Monitoring of kidney function
A significant advantage of DOAK is that close monitoring, such as INR with vitamin K antagonists, is not required. However, due to the described metabolic pathways, regular monitoring of renal function is urgently required. In healthy kidney patients, annual intervals are sufficient. However, patients with CNI should be monitored more closely depending on the stage of CNI, age, concomitant diseases, and the DOAK used, as dabigatran in particular, and to a lesser extent edoxaban, are metabolized in higher proportions by the kidney (Table 4).
Conclusion
Patients with renal insufficiency and atrial fibrillation are among those at highest risk for ischemic stroke. With this in mind, oral anticoagulation should be strongly considered in these patients. In fact, however, depending on the degree of renal insufficiency, anticoagulation can be a real therapeutic challenge, since bleeding complications are a serious risk, especially in stages IV and V. Relatively unproblematic, however, are stages II and III of renal failure, in which therapy with a DOAK is a good alternative to marcoumar or phenprocoumon and, while remaining effective in reducing embolic events, fewer bleeding complications occur.
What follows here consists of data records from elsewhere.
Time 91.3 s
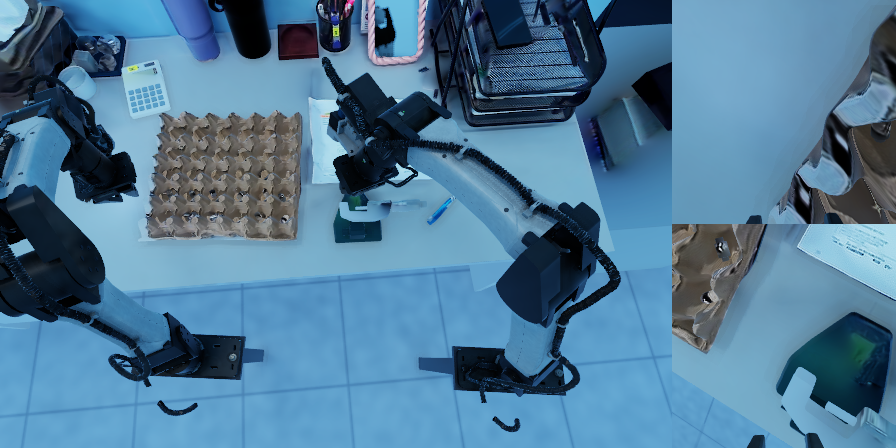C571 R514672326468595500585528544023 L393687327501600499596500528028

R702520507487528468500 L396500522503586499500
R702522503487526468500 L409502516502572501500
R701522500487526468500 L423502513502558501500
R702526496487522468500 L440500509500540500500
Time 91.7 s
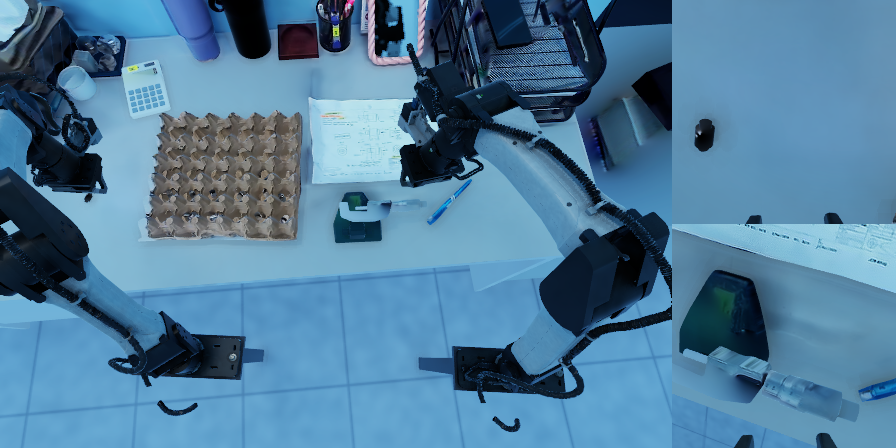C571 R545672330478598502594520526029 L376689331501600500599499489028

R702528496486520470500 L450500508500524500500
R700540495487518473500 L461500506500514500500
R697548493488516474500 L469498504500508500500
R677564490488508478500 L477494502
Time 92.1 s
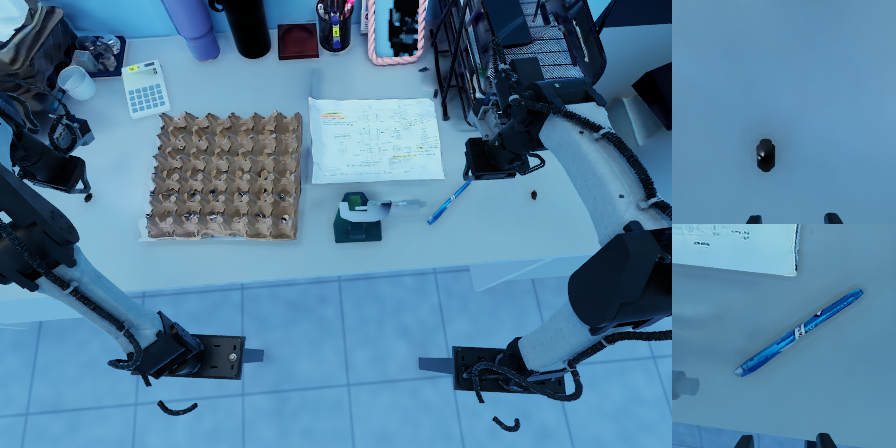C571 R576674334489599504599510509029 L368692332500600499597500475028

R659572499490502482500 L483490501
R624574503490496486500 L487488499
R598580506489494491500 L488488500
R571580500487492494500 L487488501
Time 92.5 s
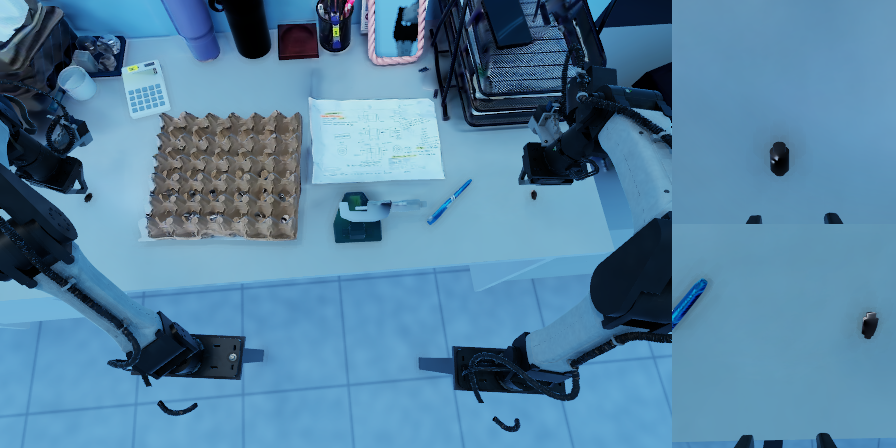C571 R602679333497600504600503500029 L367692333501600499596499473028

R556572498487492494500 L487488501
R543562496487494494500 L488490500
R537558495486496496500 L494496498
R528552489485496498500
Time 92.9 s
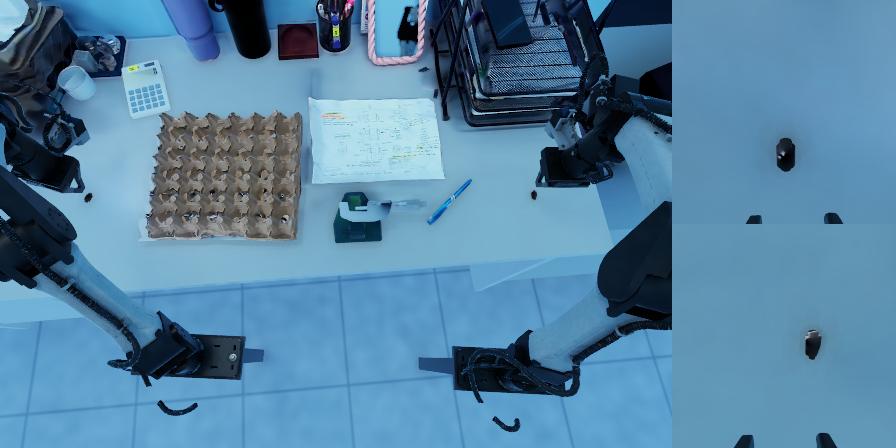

Stages IV and V of renal failure are more problematic. Although apixaban, rivaroxaban, and also edoxaban are approved for this stage at reduced doses, readjustment to these agents cannot be recommended because of the lack of robust data. However, it is conceivable that patients who are on one of the DOAKs mentioned and reach stage IV in the course of therapy should be kept on it under strict control of renal function in the hope that renal function will improve again in the medium term. For stage V renal failure, there is a contraindication to all DOAK. This also exists for vitamin K antagonists, and the data also do not support a benefit. Ultimately, an individual decision must be made in these patients, weighing the individual risk of stroke as well as concomitant diseases.
Conflicts of interest
The authors declare that they are not guided by any economic interests in the preparation of this article.
let. Wolf-Rüdiger Schäbitz received speaker honoraria from Boehringer Ingelheim, Bayer, Pfizer-BMS and Daiichi. Frédéric Zuhorn has no conflicts of interest.